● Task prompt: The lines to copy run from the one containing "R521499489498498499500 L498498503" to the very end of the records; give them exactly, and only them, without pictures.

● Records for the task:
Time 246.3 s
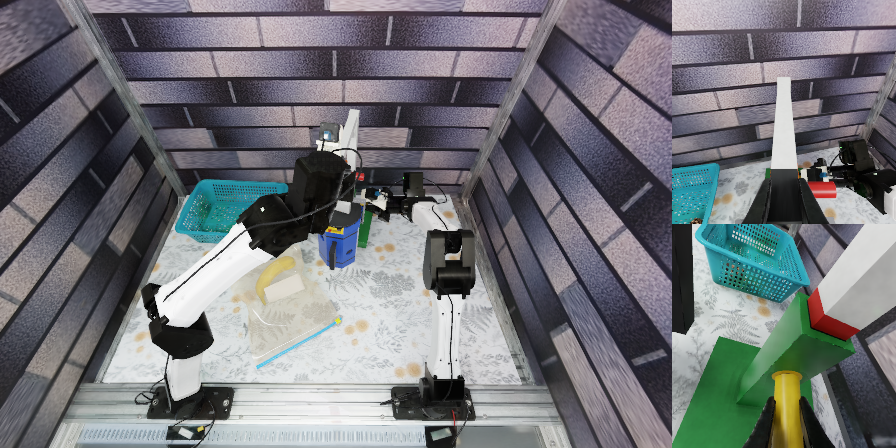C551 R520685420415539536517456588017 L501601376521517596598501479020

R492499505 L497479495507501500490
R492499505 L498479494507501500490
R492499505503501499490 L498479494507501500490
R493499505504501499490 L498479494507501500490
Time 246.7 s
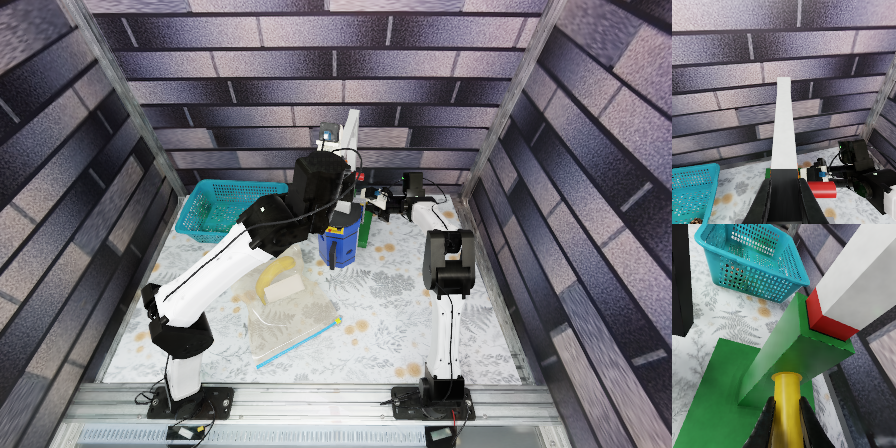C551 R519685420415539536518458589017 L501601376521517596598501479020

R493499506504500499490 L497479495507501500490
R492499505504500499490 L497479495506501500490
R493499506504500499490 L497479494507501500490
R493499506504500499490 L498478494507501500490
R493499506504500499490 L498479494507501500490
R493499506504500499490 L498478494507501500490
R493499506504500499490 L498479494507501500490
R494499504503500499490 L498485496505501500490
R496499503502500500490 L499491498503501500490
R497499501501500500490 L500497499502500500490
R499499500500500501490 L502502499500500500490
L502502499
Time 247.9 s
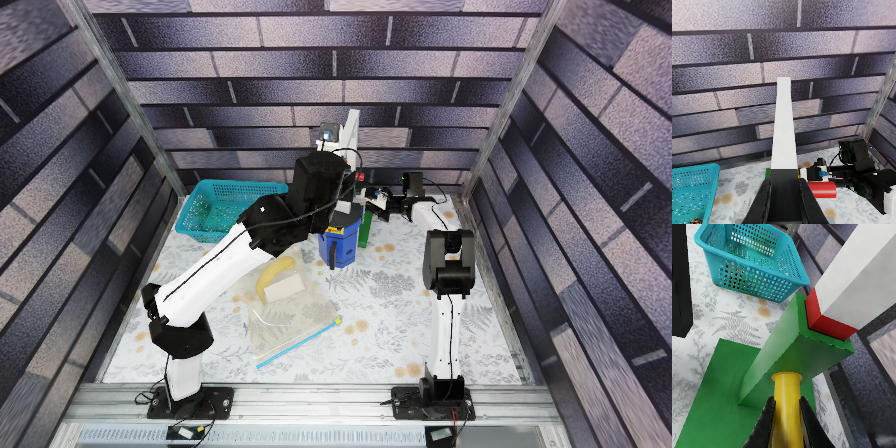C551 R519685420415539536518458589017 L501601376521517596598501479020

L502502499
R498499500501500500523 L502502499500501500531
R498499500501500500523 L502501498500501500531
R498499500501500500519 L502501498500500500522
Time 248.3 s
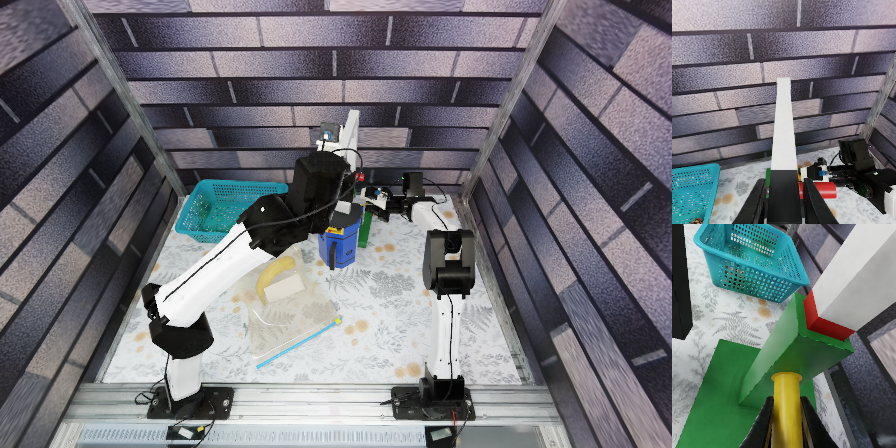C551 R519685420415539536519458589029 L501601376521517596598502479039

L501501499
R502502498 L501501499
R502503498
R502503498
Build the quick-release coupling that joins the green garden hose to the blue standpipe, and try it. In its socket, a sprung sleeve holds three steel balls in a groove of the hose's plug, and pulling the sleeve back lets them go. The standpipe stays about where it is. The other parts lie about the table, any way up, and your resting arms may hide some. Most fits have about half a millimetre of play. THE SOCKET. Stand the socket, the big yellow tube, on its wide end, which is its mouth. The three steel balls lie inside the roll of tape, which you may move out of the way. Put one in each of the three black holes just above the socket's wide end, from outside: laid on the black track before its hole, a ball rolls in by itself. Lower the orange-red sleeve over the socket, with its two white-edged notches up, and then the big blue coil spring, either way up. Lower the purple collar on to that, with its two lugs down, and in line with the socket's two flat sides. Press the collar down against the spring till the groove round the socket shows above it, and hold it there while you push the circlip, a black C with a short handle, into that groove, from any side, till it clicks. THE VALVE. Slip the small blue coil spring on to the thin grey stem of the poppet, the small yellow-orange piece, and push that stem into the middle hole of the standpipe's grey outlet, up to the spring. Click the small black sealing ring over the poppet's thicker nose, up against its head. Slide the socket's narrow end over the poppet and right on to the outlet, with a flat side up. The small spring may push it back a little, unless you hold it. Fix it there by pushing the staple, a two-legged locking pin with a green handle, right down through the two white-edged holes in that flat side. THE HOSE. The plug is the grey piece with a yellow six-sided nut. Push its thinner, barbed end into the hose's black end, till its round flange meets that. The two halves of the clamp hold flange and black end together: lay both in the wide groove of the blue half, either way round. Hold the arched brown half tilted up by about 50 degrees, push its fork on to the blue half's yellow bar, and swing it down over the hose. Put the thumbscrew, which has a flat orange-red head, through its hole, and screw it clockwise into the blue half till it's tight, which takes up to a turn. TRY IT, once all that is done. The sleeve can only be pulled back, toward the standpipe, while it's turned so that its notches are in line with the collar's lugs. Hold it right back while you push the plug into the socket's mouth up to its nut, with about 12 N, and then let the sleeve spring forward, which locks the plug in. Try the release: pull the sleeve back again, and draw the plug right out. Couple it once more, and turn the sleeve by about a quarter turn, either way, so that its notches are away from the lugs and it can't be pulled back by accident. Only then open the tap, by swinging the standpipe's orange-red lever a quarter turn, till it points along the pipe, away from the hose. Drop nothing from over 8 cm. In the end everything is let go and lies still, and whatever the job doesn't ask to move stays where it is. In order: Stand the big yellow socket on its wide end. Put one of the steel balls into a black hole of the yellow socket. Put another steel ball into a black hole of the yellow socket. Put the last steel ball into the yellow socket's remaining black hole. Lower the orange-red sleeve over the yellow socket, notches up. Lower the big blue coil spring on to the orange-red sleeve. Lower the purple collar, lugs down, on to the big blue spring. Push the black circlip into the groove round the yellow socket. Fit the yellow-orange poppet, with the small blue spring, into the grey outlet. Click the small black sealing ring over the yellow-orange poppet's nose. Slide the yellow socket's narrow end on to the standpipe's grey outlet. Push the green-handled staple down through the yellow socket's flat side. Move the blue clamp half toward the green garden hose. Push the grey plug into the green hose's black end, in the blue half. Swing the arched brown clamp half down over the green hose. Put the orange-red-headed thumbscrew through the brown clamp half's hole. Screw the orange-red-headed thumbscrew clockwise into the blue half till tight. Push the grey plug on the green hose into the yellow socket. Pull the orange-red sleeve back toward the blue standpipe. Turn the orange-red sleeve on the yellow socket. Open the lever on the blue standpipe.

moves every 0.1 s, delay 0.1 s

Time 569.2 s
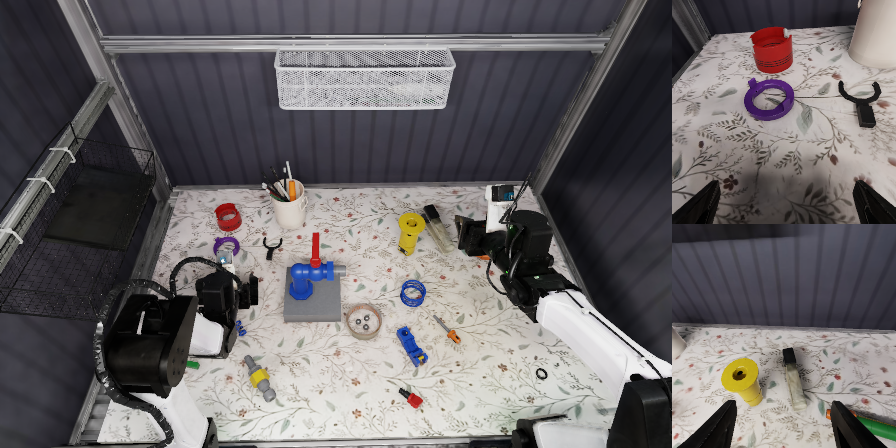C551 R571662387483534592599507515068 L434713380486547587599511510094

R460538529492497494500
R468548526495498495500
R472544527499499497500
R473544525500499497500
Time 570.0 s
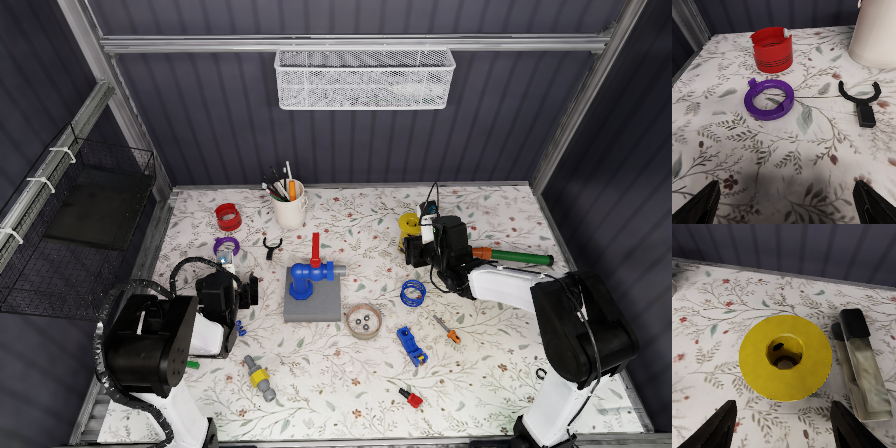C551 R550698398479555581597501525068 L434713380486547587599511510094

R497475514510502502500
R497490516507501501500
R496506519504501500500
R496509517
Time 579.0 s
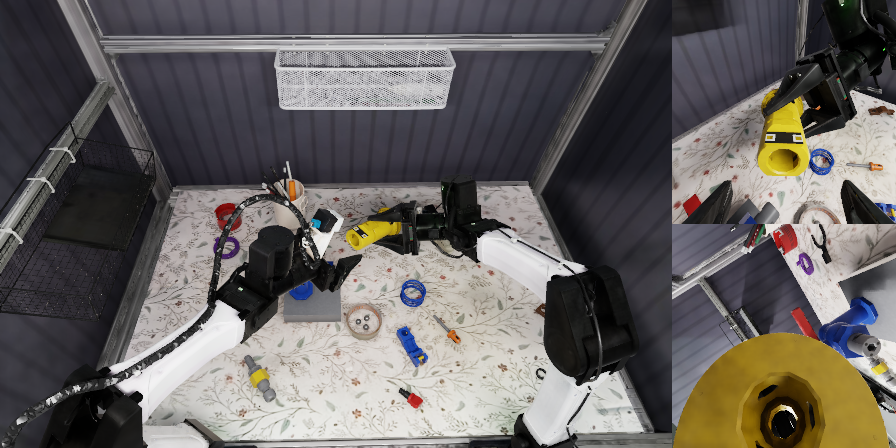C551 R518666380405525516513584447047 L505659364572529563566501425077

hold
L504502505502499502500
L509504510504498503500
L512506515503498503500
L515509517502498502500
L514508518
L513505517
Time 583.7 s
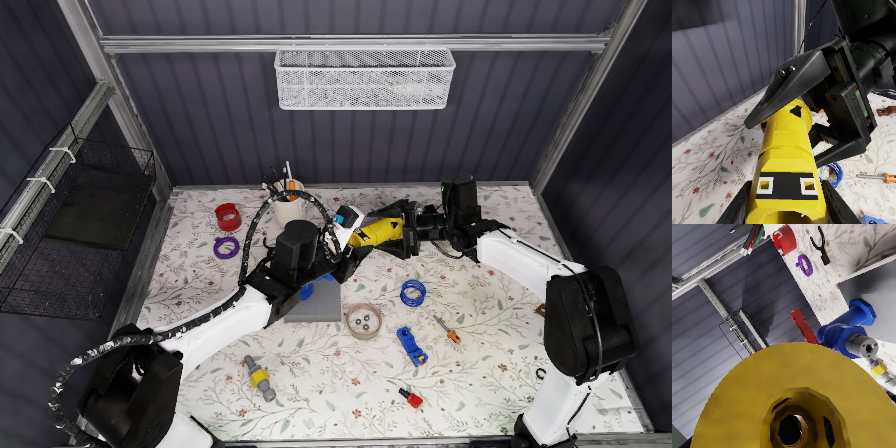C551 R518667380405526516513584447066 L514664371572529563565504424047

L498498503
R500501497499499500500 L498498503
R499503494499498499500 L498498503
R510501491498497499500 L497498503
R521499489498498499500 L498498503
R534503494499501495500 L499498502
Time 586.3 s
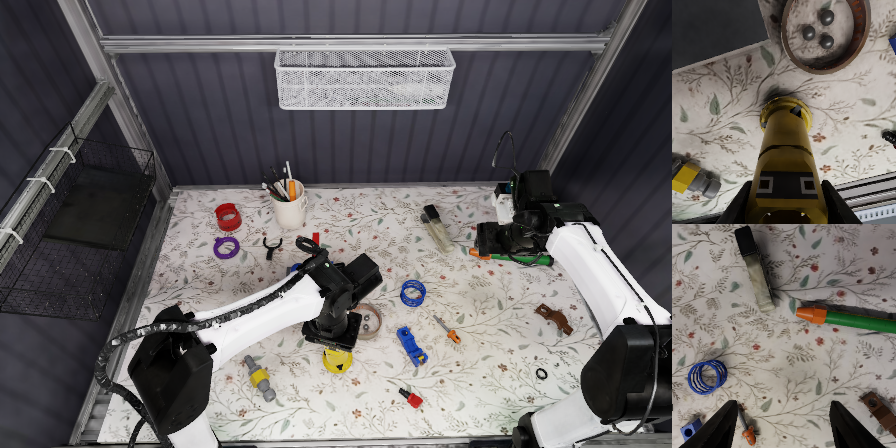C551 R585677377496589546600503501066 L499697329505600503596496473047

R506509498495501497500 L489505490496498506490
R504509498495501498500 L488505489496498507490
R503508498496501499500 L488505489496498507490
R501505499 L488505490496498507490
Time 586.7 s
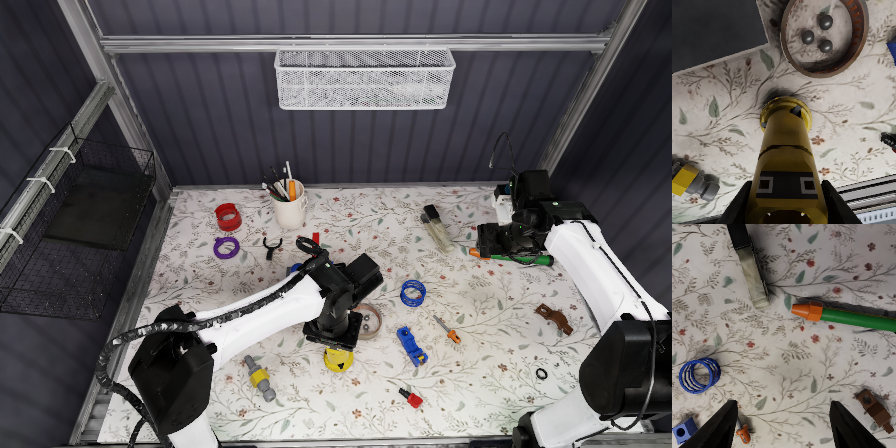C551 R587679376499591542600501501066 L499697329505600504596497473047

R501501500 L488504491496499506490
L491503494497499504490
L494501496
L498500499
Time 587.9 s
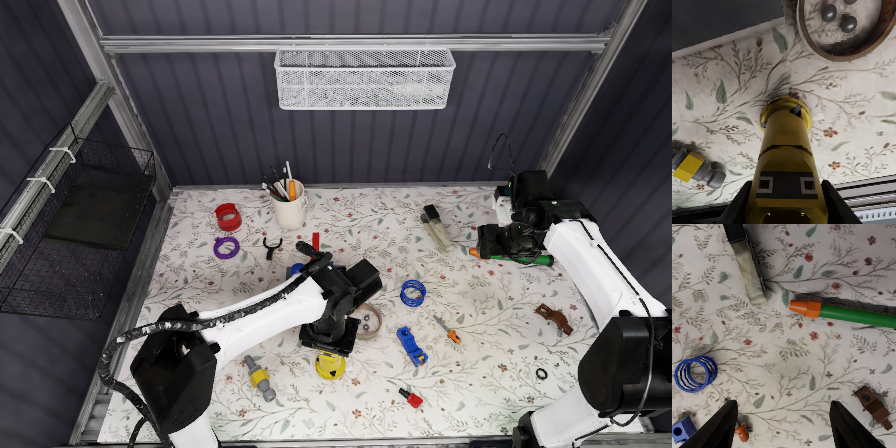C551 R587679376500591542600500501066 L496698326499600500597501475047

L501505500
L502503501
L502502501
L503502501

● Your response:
R521499489498498499500 L498498503
R534503494499501495500 L499498502
Time 586.3 s
C551 R585677377496589546600503501066 L499697329505600503596496473047

R506509498495501497500 L489505490496498506490
R504509498495501498500 L488505489496498507490
R503508498496501499500 L488505489496498507490
R501505499 L488505490496498507490
Time 586.7 s
C551 R587679376499591542600501501066 L499697329505600504596497473047

R501501500 L488504491496499506490
L491503494497499504490
L494501496
L498500499
Time 587.9 s
C551 R587679376500591542600500501066 L496698326499600500597501475047

L501505500
L502503501
L502502501
L503502501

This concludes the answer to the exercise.